I no longer need to rely on projects in my task artifact manager. I think I never did. It was only just a bad dream that I had slowly been woken up from. And so can you!
Task artifact management can truly be simple as long as you don’t overcomplicate it.
Todoist (what I use), Things (what Forte uses), TickTick (what fancy hipsters use), etc.
A second way to achieve this in Todoist is to use a “filter” based on due dates. But it’s only a workaround since a filter is only a dynamically assembled “view” and not a real bucket where one can put things. I can, for instance, not put a task without a due date set to sometime next week into it. Yet another way would be to tag functions with the label “this week,” enabling you to put task artifacts without due dates into a filter of the same name. But that feels like a lot of work for what arguably should be the default state.

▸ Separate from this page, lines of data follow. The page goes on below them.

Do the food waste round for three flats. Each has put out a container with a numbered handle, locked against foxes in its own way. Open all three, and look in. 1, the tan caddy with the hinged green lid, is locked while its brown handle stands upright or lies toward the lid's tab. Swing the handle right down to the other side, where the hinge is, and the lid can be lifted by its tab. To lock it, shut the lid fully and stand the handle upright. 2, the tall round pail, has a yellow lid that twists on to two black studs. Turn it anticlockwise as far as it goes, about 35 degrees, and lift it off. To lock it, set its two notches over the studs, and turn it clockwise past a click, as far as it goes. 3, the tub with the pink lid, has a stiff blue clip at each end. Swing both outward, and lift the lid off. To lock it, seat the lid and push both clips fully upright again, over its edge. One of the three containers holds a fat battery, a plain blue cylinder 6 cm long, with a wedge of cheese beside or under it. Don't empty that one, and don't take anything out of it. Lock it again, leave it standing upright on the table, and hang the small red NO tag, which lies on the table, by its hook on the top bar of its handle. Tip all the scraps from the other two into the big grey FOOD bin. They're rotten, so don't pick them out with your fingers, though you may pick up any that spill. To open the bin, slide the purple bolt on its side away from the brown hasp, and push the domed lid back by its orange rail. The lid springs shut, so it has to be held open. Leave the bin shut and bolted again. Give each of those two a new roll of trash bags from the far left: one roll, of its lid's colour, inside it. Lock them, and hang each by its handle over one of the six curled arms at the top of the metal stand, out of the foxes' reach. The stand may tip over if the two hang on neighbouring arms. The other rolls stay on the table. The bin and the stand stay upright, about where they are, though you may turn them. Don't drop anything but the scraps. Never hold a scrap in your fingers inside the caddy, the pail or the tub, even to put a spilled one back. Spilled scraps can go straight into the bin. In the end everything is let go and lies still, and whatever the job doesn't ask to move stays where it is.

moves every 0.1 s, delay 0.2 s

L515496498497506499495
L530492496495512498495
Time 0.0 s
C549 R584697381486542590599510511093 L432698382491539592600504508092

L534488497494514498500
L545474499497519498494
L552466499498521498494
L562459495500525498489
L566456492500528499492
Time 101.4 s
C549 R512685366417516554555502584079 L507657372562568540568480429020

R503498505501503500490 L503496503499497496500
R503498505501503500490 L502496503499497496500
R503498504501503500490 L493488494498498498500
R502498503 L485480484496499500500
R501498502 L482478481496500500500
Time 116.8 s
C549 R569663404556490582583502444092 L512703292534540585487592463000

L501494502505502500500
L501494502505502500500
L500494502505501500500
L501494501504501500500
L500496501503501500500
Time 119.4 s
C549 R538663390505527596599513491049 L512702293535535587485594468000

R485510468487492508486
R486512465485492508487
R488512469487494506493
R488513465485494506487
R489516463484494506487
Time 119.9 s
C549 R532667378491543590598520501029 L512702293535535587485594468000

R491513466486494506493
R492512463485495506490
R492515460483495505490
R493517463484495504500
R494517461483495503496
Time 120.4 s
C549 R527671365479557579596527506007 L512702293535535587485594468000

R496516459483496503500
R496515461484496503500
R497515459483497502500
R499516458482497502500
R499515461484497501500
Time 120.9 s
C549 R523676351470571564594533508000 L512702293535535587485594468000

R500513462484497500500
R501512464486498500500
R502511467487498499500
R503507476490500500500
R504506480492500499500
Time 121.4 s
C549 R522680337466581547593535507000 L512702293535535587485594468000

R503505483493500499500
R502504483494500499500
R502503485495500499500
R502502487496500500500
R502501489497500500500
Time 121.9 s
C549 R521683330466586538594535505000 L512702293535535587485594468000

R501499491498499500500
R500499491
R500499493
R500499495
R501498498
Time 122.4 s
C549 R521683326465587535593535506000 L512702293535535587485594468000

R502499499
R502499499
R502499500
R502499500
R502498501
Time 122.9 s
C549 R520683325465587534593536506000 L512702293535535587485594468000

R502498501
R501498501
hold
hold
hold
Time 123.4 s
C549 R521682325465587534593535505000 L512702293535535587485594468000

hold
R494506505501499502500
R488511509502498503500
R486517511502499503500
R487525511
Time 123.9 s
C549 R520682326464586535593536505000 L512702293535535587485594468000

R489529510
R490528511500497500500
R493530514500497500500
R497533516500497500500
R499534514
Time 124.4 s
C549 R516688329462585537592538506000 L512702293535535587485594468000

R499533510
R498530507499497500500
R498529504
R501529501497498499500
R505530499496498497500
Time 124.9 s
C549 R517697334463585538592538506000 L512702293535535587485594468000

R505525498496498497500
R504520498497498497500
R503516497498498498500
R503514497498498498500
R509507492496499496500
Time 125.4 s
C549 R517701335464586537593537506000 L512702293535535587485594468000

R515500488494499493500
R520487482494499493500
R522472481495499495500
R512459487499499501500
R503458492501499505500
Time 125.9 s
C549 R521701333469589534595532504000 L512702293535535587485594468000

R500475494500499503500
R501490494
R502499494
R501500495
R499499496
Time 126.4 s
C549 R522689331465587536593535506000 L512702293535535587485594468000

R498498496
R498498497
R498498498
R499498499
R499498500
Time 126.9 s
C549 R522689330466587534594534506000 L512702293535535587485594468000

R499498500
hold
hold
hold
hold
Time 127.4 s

If we were to group them by physical location (e.g., at work, home, on the train, …), we would essentially arrive at GTD. If we order them according to importance and urgency, we will arrive at the Eisenhower Matrix. If we separate them by where they are in a lifecycle (ideation, to-do, next, WIP, backlog), we get Kanban. If we divide them into TODAY and TOMORROW, we arrive at the Do It Tomorrow. If we keep them all in one big list, we arrive at some lesser-known but also common “master list” systems.
Higher-level units like projects and programs are now part of my knowledge companion’s responsibilities (Obsidian).
A quick anecdote: I once tried, as an experiment, to migrate my tasks from Todoist to TickTick using TickTick’s auto-import from Todoist. It failed due to my overly complicated setup and me having more than 50 “projects.” Now, with this cleaner system, this would have worked seamlessly.
I wish I could report that this change also made me spend less time in Todoist as a form of efficiency gain. However, my time-tracking data doesn’t support this. It's hard to tell from my data, but if anything, I spend a little bit more time in Todoist now, after the change. However, I know that the time in Todosit is now spent on task artifact management and not on anything else. From this, I conclude that I do more of it, which can also be a positive thing.
For your information, I currently complete about 30-50 tasks per week. If you are a magnitude below or above that, other approaches may work better. With a magnitude below that, i.e., 3-5 tasks per week (in which case it’s quite unlikely you’ve captured everything relevant), you may need to TAM at all. Your mind may suffice! On the other hand, if you are a magnitude above that, i.e. 300-500 tasks per week (also unlikely, but maybe possible), you may need a more refined and efficient setup. I don’t know what that could look like since I’ve never dealt with such workloads.